My Turn: Ask candidates how they will fix our democracy

For the Monitor
Published: 2/7/2020 6:00:27 AM
Modified: 2/7/2020 6:00:15 AM

Next week, all eyes will turn to New Hampshire. As the first state to host a Democratic primary to determine the presidential nominee for the party, voters in our state will have an important voice in helping determine the direction of our great nation in the coming years.

While voters in the Granite State pride ourselves on our independence, we continue to face attempts to sway the debate. For months we have been bombarded with political ads in favor of candidates and opposing others. And many of these ads are paid for by entities with vague names and no details on who is actually funding them.

So far, outside organizations have flooded the primary election with $14 million in television advertisements, and that is just the beginning. Our democracy – where the person with the most money has the best chance – is clearly broken.

As the presidential candidates descend on New Hampshire for their last appeals to voters here, we must hear directly from the candidates about how they will fix our democracy to put the voices of our voters above the special interests and outsiders who meddle in our elections to gain an edge.

Despite the threats our democracy has faced in recent years – whether it’s presidential abuses of power, partisan gerrymandering, or undue influence of dark money and corporations – we have yet to see a real conversation and specific plans during the debates about how to put the power back in the hands of the people.

Importantly, there is already a solution that will reform our democracy and put the power back in the hands of the people. In March 2019, the U.S. House of Representatives passed HR 1, the For the People Act, which is a comprehensive package of much-needed reforms to fix our democracy. The bill, which was supported by our congressional representatives, Chris Pappas and Annie Kuster, would strengthen our voting and election laws, reform our campaign finance system and impose new ethics requirements. Specifically, to address the influence of wealthy donors and corporations, this bill would require super PACs and “dark money” political organizations to make their donors public. It also strengthens oversight rules to ensure those who break our campaign finance laws are held accountable.

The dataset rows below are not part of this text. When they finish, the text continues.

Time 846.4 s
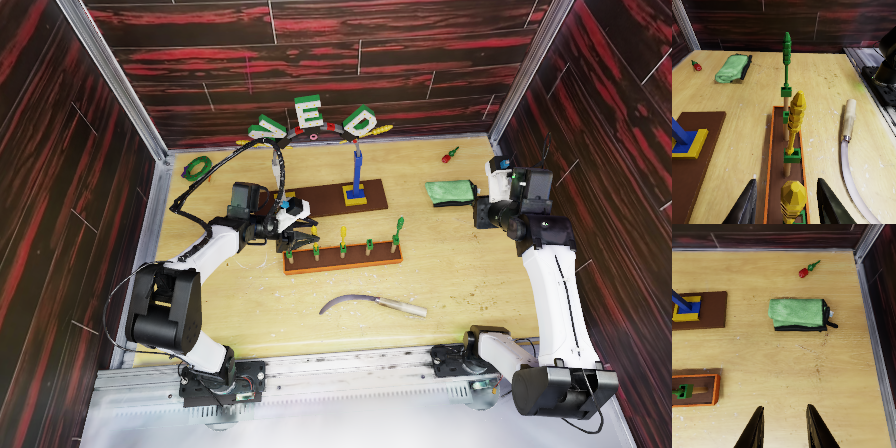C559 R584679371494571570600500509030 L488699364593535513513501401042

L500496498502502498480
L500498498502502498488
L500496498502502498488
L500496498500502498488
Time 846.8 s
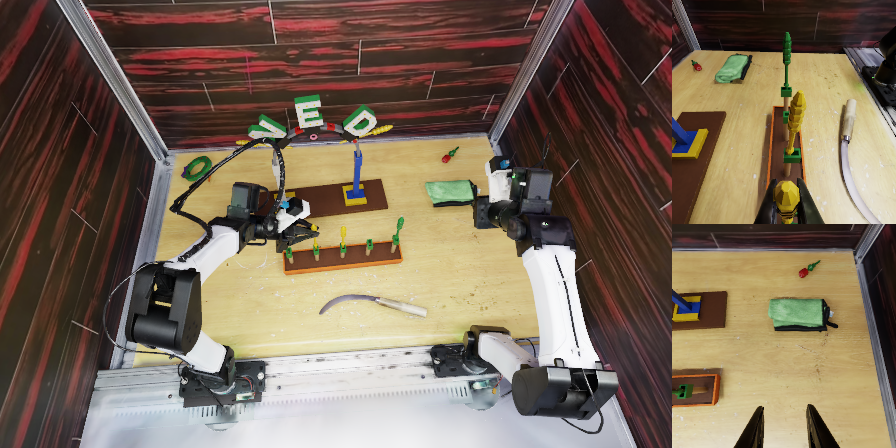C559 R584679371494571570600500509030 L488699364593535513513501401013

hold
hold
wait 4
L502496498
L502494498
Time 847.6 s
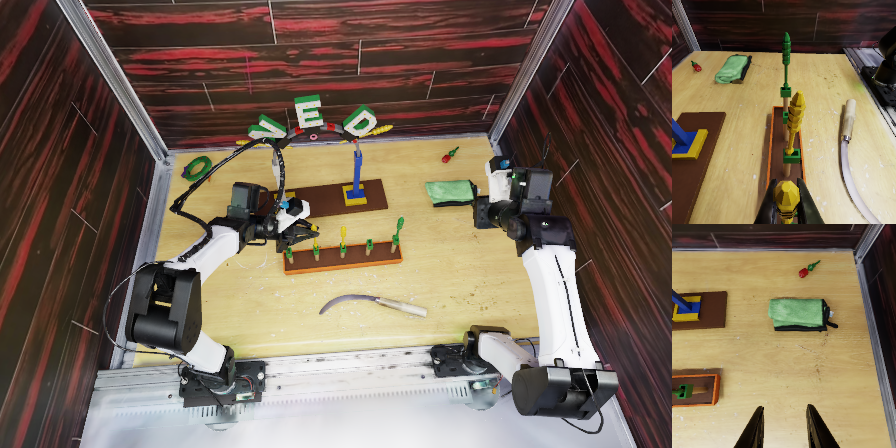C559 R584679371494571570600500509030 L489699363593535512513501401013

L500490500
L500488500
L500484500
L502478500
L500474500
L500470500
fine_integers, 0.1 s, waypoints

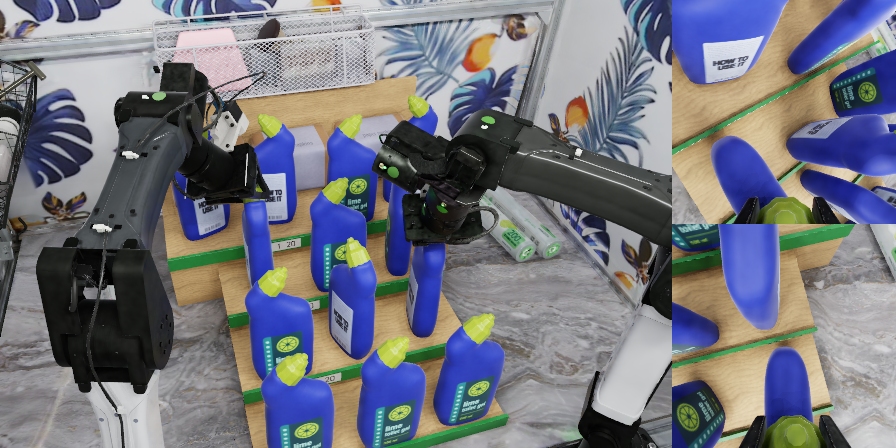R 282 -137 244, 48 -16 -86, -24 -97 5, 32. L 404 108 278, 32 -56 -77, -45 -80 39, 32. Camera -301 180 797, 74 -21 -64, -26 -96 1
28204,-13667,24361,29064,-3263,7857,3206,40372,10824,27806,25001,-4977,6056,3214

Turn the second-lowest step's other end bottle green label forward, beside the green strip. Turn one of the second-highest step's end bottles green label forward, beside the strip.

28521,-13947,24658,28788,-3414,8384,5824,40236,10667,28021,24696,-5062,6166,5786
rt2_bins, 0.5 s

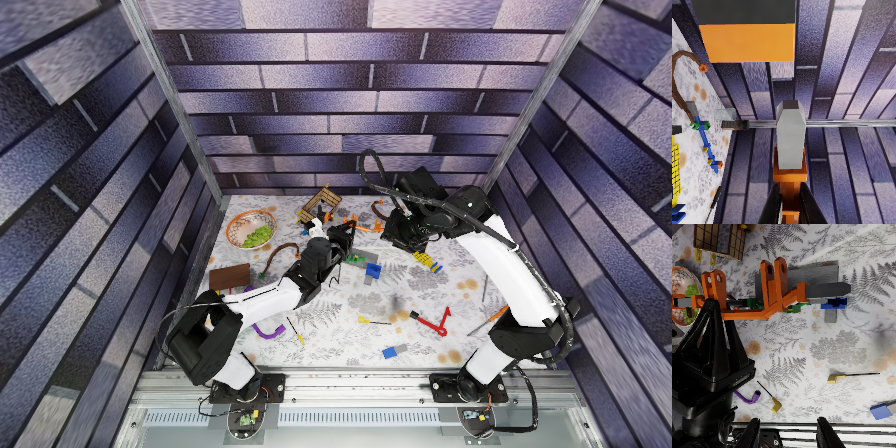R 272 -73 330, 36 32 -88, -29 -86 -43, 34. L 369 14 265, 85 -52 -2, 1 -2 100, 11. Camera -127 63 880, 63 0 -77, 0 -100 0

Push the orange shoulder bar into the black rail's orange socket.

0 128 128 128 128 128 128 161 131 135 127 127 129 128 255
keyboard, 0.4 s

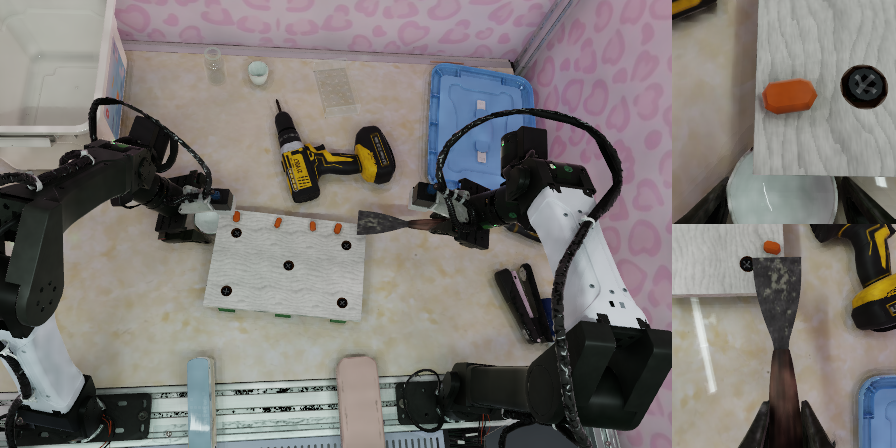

Another important fix to our democracy is ending partisan gerrymandering, which has been an issue that the New Hampshire Legislature has time and time again attempted to resolve. An analysis from New Hampshire Public Radio demonstrates that the way our gerrymandered districts have been drawn give the very Republicans who are charged with designing the maps an electoral advantage.

Last year, Gov. Chris Sununu vetoed a bipartisan bill that would have established an independent redistricting commission charged with drawing the political maps. To anyone this would be viewed as a clear conflict of interest, and to make matters worse New Hampshire has been blocked from joining the other 21 states with an independent process for developing these maps. The For the People Act would address this by requiring all states to have maps drawn by an independent redistricting commission and ban partisan gerrymandering.

New Hampshire voters deserve to have their voice heard in our democracy, but that is only possible if our system truly is free of manipulation and influence by the wealthiest donors. The next president of the United States will have an important role to play in rebuilding faith in our democratic institutions. Their top priority must be to bring the kind of change that will give the power back to the people.

I urge the people moderating the upcoming debate and town halls to prioritize a conversation about democracy reform, because voters deserve to understand which candidate will truly let their voice be heard.

(Paul Hodes represented New Hampshire’s 2nd Congressional District in the U.S. House of Representatives from 2007-2011.)